Research universities play a vital role and are invaluable to their community’s regional economy. It was found consistently in this research that the presence of a research university led to increases in the development of new business establishments and jobs created in the surrounding region. The local communities and the research universities in small nonmetropolitan regions must begin to build collaborations with each other. Research universities must actively seek to facilitate connections with local government officials and community groups to identify strategies to address the challenges with which they are faced. Simultaneously, local government officials within the community must take an active approach to ensure this relationship is maintained and flourishes. For small nonmetropolitan communities to thrive and reach their fullest potential in fostering economic growth and development, active collaborations and partnerships must be made between the universities and the communities.

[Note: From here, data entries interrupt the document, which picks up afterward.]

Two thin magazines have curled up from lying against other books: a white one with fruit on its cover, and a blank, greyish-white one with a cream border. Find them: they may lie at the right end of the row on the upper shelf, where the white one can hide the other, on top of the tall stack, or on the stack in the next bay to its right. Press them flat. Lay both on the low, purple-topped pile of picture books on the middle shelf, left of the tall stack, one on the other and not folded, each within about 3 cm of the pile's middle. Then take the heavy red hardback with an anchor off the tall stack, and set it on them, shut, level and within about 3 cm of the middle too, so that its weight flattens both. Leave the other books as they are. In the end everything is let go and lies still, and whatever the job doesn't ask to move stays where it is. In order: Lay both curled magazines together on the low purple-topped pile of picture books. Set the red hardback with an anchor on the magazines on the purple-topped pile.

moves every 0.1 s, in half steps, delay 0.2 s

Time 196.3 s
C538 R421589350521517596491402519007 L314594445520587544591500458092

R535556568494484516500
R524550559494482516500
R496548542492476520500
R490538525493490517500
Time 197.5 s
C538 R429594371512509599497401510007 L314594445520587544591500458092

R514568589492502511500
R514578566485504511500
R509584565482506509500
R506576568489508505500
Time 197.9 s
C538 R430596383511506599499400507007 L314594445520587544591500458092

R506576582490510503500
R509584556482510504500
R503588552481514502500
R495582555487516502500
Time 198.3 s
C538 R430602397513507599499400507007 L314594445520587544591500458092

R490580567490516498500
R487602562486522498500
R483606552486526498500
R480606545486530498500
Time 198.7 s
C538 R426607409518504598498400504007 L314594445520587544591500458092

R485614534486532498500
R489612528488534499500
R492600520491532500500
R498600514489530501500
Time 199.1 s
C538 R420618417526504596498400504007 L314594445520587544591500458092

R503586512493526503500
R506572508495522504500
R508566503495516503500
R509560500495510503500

The findings also lead to a number of conclusions that can be drawn about public policy decisions in rural communities. The prominence of the demographic factors being statically significant illustrates the necessity for local communities to invest their efforts in projects to build more attractive communities. The amount of disposable income in nonmetropolitan communities is a strong determinant of the economic growth trends of these communities. Such communities must invest their efforts and resources into projects that will bring in/increase the amount of money that people have in these communities. These surprisingly marginal results highlight the unique context in which nonmetropolitan regions exist. The findings of this research illustrate that successful economic development must first start with successful community development efforts. Such efforts that pay attention to the physical infrastructure and the economic welfare of the residents are most critical to the survival of these communities. Affordable housing and providing the necessary resources to support individuals and families are the keys to success for a successful business environment in these communities. Sustained interaction among key stakeholders in the region will yield successful solutions. Isolated communities should invest their efforts in collaborating with government, nonprofit partners, private partners, and citizens (Federal Reserve Bank of San Francisco, 2012). The communities that are going to succeed are those that take an innovative entrepreneurial approach to economic development, involving everyone in the community. These jurisdictions must find ways to make their communities more desirable places to live. These communities need to become people based, focused on creating a better life for their residents.
Footnotes
Author’s Note
This article is based on data also used in my doctoral dissertation at Mississippi State University (Pink, 2011). Some of the data and content from this article were presented at the American Society for Public Administration Annual Meeting in Las Vegas, Nevada (March 2012).
Declaration of Conflicting Interests
The author declared no potential conflicts of interest with respect to the research, authorship, and/or publication of this article.
Funding
The author received no financial support for the research, authorship, and/or publication of this article.